„sine vi humana, sed verbo“ – Von der Logokratie in der Kirche Jesu Christi: „Das ist die Herrschaft des Logos in der Kirche, dass er nichts erzwingt, sondern diejenigen, die ihm glauben, zu Kinder Gottes ermächtigt.“

„sine vi humana, sed verbo“ – Von der Logokratie in der Kirche Jesu Christi

Auch wenn das Wort „Logokratie“ in der politischen Theorie negativ konnotiert ist – mit Worten herrschen[1], lässt sich damit treffend zur Sprache bringen, was nach den Bekenntnisschriften über die kirchliche Ge­walt (De potestate ecclesiastica) gesagt ist: Kirchenleitung kann nur als Wortdienst (minste­rium verbi) „sine vi humana, sed verbo[2] zur Geltung kommen. Das Hirtenamt in der Kirche vollzieht sich als Wortgeschehen „hoc est docere verbum seu ecclesiam verbo regere[3]. Der eine Logos (Singular!) steht nicht für Wortge­fechte (logoi), die Washington Irving Anfang des 19. Jahrhunderts in seiner Beschreibung der USA als „Logocracy“ am Werk gesehen hat[4], sondern für „das eine Wort Gottes, das wir zu hören, dem wir im Leben und im Ster­ben zu vertrauen und zu gehorchen haben“, nämlich Jesus Christus[5]. Kommt Gottes Herrschaft in Jesus Christus zu Wort, kann sie nur dort ihre heilvolle Wirkung entfalten, wo dieses Wort im Glauben angenommen wird, so wie dies ja im Prolog des Evangeliums nach Johannes angekündigt ist:

Er [der Logos] war in der Welt und die Welt ist durch ihn geworden, aber die Welt erkannte ihn nicht. Er kam in sein Eigentum, aber die Seinen nahmen ihn nicht auf. Allen aber, die ihn aufnahmen, gab er Macht, Kinder Gottes zu werden, allen, die an seinen Namen glauben.“ (1,10-12, EÜ)

Das ist die Herrschaft des Logos in der Kirche, dass er nichts erzwingt, sondern diejenigen, die ihm glauben, zu Kinder Gottes ermächtigt.

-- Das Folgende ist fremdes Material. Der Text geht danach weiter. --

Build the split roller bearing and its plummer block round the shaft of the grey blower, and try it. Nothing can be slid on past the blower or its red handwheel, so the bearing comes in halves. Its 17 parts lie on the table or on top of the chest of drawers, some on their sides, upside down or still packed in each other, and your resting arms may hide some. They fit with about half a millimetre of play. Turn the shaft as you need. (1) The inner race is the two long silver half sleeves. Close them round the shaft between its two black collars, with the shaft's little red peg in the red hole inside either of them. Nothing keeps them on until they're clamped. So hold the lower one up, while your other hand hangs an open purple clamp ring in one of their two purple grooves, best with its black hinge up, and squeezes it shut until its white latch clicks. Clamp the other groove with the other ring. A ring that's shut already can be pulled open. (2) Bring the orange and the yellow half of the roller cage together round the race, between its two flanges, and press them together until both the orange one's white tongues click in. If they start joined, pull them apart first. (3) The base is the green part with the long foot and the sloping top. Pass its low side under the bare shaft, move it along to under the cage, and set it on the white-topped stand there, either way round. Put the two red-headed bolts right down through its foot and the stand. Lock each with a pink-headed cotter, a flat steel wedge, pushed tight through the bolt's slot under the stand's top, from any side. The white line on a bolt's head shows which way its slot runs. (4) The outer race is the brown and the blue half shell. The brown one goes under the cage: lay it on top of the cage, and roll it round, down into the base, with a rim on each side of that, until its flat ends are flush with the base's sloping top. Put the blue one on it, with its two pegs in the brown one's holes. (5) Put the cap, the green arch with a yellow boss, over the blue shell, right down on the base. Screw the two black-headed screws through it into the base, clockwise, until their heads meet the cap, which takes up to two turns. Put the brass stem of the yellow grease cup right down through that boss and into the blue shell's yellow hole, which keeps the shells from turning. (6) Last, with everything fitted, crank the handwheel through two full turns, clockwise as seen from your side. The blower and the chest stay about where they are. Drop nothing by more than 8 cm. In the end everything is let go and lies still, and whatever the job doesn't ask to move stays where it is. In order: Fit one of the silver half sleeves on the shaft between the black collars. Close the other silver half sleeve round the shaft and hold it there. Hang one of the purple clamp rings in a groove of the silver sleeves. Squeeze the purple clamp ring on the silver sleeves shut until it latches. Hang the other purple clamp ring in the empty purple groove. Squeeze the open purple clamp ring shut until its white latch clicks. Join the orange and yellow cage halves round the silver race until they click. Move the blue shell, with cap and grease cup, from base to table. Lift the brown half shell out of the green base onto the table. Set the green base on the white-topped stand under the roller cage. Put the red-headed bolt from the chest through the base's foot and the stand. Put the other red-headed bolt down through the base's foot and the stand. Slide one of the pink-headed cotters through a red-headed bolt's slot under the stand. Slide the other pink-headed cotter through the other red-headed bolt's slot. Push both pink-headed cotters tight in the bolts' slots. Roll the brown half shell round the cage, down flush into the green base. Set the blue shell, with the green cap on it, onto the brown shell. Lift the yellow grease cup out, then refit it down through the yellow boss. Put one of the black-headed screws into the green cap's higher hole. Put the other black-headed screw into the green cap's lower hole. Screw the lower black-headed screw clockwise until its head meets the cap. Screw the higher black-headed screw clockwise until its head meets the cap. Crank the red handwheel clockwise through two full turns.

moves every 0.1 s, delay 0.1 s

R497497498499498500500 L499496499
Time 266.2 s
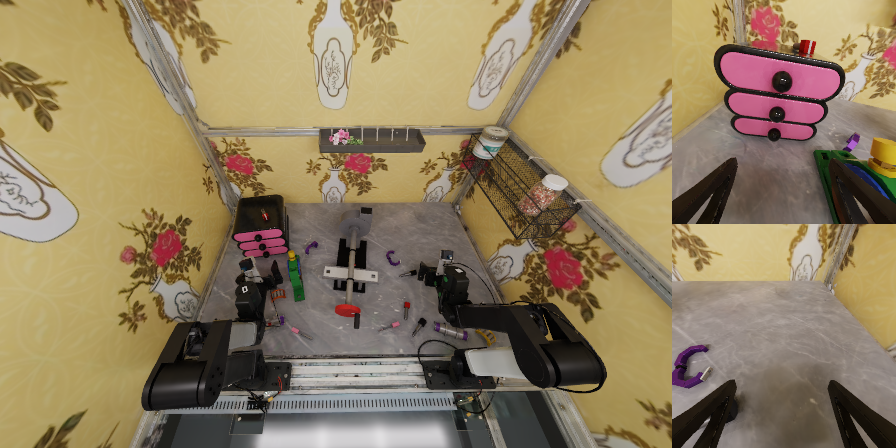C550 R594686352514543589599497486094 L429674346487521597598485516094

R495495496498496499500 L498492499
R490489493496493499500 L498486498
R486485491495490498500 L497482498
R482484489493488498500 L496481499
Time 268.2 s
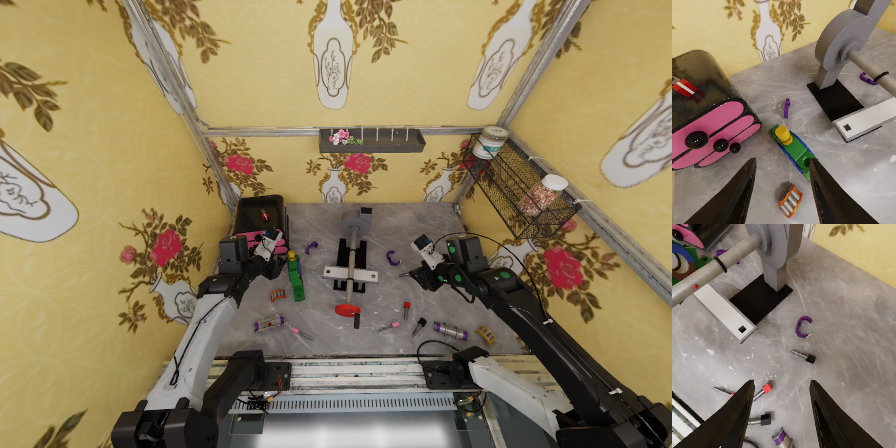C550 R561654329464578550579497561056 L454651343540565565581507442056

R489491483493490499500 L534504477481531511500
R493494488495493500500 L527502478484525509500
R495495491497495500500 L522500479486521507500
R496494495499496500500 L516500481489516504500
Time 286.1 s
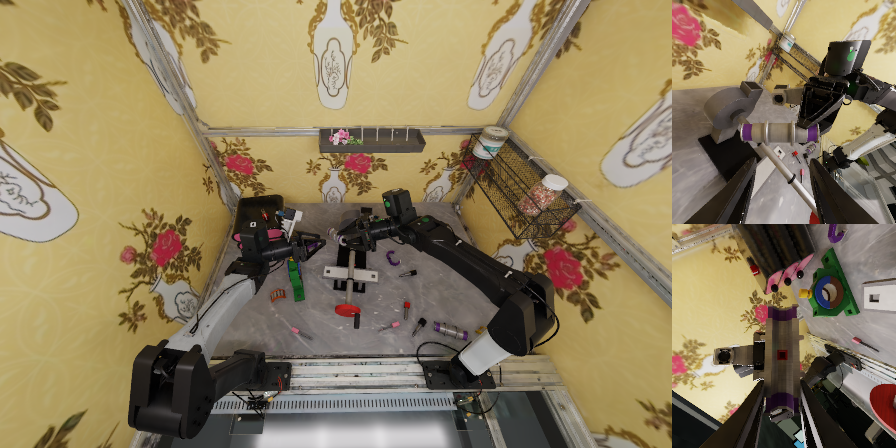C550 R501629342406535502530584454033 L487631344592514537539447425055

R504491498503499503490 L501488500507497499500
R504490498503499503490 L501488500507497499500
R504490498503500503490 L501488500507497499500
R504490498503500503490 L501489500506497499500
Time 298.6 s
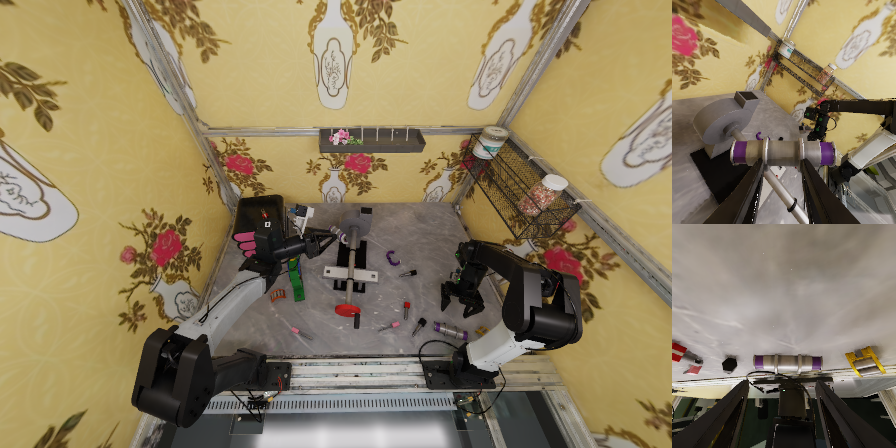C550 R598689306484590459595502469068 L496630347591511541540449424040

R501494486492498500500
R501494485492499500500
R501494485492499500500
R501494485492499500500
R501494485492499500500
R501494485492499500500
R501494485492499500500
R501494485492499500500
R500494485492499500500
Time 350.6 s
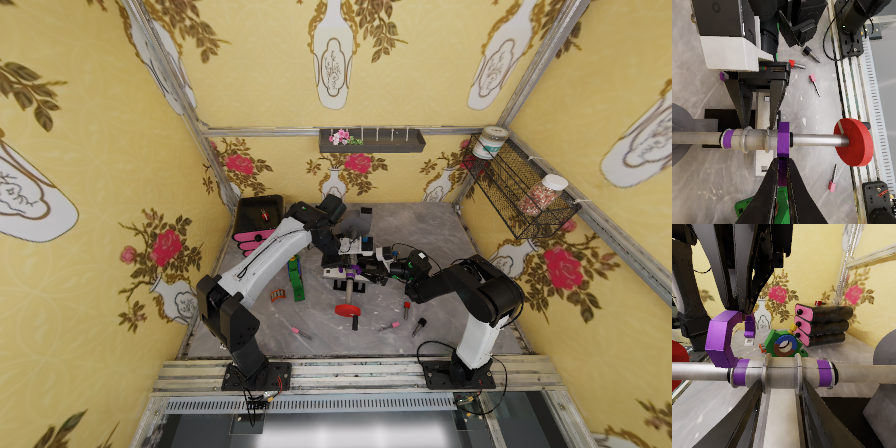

[1] Vgl. dazu Fritz Mauthner in seinem Wörterbuch der Philosophie. Bei Hannah Arendt ist „Logokratie“ sogar eine Signatur des Totalitarismus.
[2] Augsburger Bekenntnis Artikel 28,21; BSLK 124,9.
[3] Tractatus de potestate papae 30, BSLK 480,24f.
[4] So in seinen satirischen Salmagundi-Briefen eines „Mustapha Rub-a-dub Keli Khan to Asem Hacchem principal slave-driver to his highness the Bashaw of Tripoli“: „To let thee at once into a secret which is unknown to these people themselves, their government is a pure, unadulterated LOGOCRACY or government of words. The whole nation does everything viva voce, or, by word of mouth, and in this manner is one of the most military nations in existence. Every man who has, what is here called, the gift of the gab, that is, a plentiful stock of verbosity, becomes a soldier outright, and is forever in a militant state. The country is intirely defended vi et lingua, that is to say, by force of tongues […] In logocracy thou well knowest there is little or no occasion for fire arms or any such destructive weapons. Every offensive or defensive measure is enforced by wordy battle, and paper war; he who has the longest tongue, or readiest quill, is sure to gain the victory — will carry horror, abuse, and ink-shed into the very trenches of the enemy, and without mercy or remorse, put men, women, and children, to the point of the — pen!“ (Salmagundi, No. VII, Saturday, April 4, 1807). Im Übrigen taucht der Begriff logocracy im 18. Jahrhundert in Robert Flemings Christology (1708) auf, wo er die Weltherrschaft des Logos vor der Inkarnation bezeichnet: „Logocracy; or Christ’s government, both of the world, and church of old, as the Logos“. Siehe Christology, or a Discourse concerning Christ; in himself, his Government, his Offices, &c. By the Rev. Robert Fleming, (author of the “Discourse on the Rise and Fall of the Papacy,”) Abridged: in two Parts. By Alexander Cleeve, A.B. Vicar of Wooler, Northumberland. 8vo, 527 pp. 75. Deighton, Cambridge; Cooke, Oxford; Rivingtons, London; Hill, Edinburgh. 1795, S. 2 .
[5] 1. These der Barmer Theologischen Erklärung.

Hier mein Text als pdf.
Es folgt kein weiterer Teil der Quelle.